I know, I know. Spring training stats don’t mean anything. R.A. Dickey gets bombed by Atlanta? He’s working on a slower knuckleball so … don’t care. Jon Niese gets bombed? He’s had other good outings in the spring so … don’t care. Chris Young and Chris Capuano pitch well? Okay, I care. But their arms can snap at any moment so I’m just always going to be nervous about them as a general practice.
But Mike Pelfrey gets bombed and I worry. I worry because he’s the ace now and he needs to pitch like one. If Chris Young fails, you throw Pat Misch in the rotation. Same with Chris Capuano. Those are the two we hope will do well. Mike Pelfrey is the guy we expect to do well. And if he doesn’t, the Mets are screwed once and for all. Jon Niese? He’s young. R.A. Dickey? He’s old. Who is expecting Jon Niese to have a breakthrough season at this young age? Who’s expecting R.A. Dickey to merely repeat his 2010 performance much less exceed it? Not many. There’s expectation with Pelfrey. Even if the Mets started the season with a healthy Johan Santana there would be the expectation that a guy who was a first round pick would finally blossom at the age of 27. Without Santana? The Mets absolutely need that, and have every right to demand that.
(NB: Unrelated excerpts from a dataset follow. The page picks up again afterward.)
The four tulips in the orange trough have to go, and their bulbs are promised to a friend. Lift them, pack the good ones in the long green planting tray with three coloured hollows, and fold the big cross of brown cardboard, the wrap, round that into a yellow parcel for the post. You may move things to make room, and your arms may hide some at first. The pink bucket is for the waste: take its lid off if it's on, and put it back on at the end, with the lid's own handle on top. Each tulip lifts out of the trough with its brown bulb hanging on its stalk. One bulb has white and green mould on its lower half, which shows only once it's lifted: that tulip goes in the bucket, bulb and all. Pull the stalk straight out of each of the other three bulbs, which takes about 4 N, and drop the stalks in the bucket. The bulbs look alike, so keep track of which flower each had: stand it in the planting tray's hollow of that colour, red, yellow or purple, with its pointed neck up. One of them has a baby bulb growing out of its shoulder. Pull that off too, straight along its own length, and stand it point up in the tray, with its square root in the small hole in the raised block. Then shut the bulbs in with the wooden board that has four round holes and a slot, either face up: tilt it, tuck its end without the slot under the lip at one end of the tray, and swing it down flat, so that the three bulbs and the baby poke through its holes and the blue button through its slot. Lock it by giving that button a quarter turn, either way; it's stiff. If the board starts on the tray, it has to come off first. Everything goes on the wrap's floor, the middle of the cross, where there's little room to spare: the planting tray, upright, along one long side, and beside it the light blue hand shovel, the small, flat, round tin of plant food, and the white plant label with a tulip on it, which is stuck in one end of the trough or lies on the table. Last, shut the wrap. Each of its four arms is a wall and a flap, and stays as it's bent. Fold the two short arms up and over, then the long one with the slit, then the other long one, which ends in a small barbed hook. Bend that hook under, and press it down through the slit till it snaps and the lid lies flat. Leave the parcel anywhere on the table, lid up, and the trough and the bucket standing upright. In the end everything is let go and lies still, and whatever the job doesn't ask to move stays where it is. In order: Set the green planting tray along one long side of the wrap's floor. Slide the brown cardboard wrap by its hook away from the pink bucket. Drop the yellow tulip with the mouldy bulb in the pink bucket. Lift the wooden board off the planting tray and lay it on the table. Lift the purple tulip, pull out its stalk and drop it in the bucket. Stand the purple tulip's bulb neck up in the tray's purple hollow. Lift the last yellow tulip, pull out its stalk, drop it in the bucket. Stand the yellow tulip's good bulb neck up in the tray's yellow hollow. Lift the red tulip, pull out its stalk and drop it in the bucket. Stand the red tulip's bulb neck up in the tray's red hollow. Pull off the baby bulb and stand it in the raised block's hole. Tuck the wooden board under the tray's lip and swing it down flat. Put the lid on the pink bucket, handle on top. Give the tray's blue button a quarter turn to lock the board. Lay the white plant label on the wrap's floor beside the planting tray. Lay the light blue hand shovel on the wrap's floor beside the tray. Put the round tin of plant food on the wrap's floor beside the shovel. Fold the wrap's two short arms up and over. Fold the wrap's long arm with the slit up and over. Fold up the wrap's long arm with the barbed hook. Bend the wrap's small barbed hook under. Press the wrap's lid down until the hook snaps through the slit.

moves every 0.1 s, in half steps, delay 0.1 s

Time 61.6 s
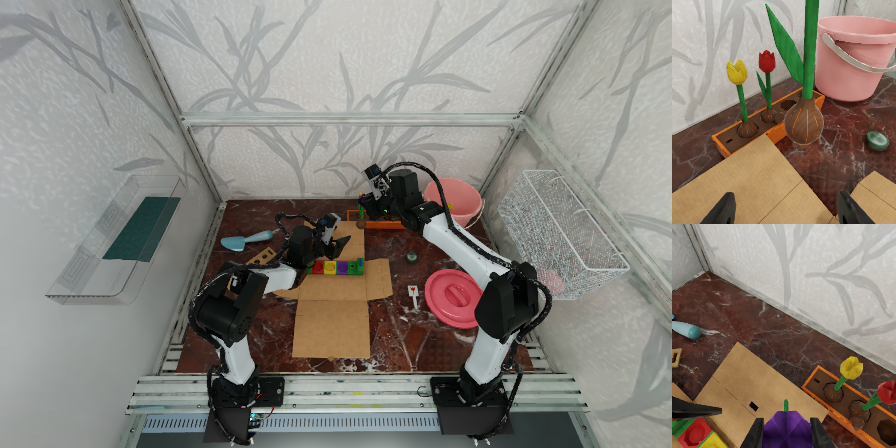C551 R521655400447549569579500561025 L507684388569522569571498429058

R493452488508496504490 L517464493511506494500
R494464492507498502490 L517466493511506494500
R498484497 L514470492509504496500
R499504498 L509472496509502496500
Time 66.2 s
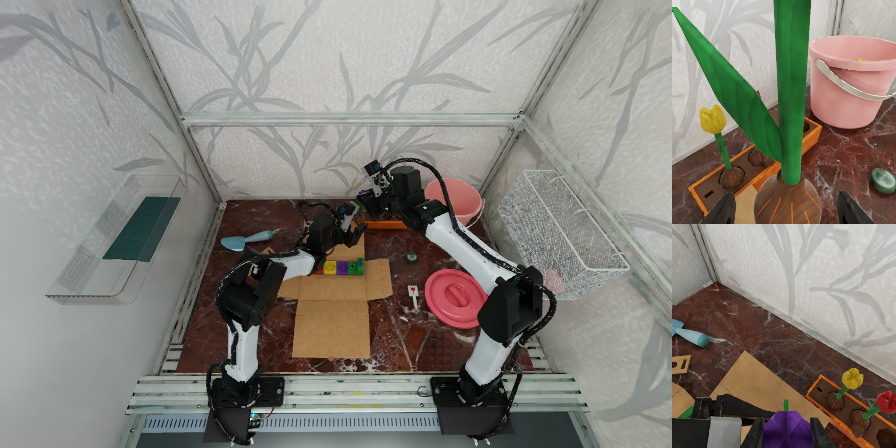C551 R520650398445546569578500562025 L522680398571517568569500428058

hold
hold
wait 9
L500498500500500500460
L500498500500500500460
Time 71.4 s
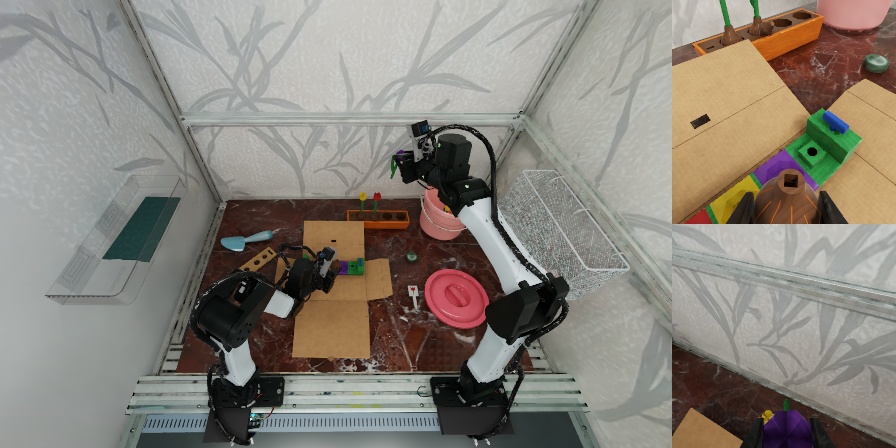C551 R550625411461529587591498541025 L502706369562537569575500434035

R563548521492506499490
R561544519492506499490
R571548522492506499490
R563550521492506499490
That’s why I care about a good outing from Pelfrey which has followed some bad outings. That’s the performance that justifies my thinking that the rotation isn’t what the Mets should be worried about. I know the lineup is drastically different from the one that opened 2010. You know, the one that included Alex Cora, Mike Jacobs, Jeff Francoeur, and Gary Matthews Jr. But it’s also a lineup that, without a healthy Carlos Beltran, may struggle to score runs much like the 2010 version did (that opening day lineup did key a 7-1 win … hey, why are there tomatoes flying at me?) It was the pitching that kept the Mets in the season, and although Santana started the season in that rotation, so did John Maine and Oliver Perez. So the pitching, as a whole, I’m strangely calm about.
But not about Pelfrey. That’s why Saturday was big. What’s bigger is that his next start will actually count.